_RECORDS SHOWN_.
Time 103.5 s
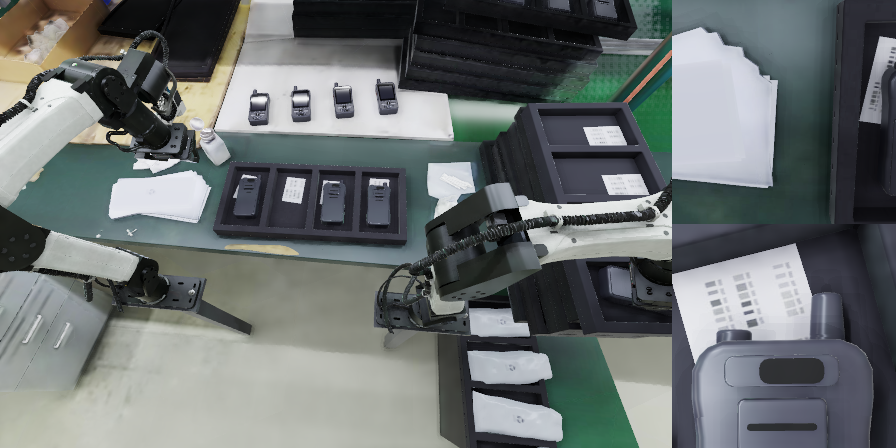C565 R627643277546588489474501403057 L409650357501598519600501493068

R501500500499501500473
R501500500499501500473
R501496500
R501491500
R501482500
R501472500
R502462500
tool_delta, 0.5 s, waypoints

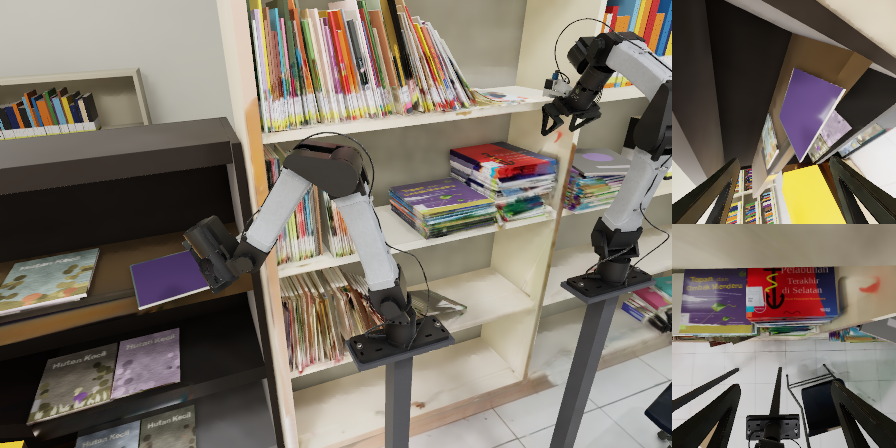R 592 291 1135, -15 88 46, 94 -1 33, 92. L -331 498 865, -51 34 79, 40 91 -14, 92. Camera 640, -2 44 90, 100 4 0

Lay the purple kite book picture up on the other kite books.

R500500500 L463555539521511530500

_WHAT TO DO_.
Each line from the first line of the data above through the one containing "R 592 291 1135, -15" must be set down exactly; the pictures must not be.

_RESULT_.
Time 103.5 s
C565 R627643277546588489474501403057 L409650357501598519600501493068

R501500500499501500473
R501500500499501500473
R501496500
R501491500
R501482500
R501472500
R502462500
tool_delta, 0.5 s, waypoints

R 592 291 1135, -15 88 46, 94 -1 33, 92. L -331 498 865, -51 34 79, 40 91 -14, 92. Camera 640, -2 44 90, 100 4 0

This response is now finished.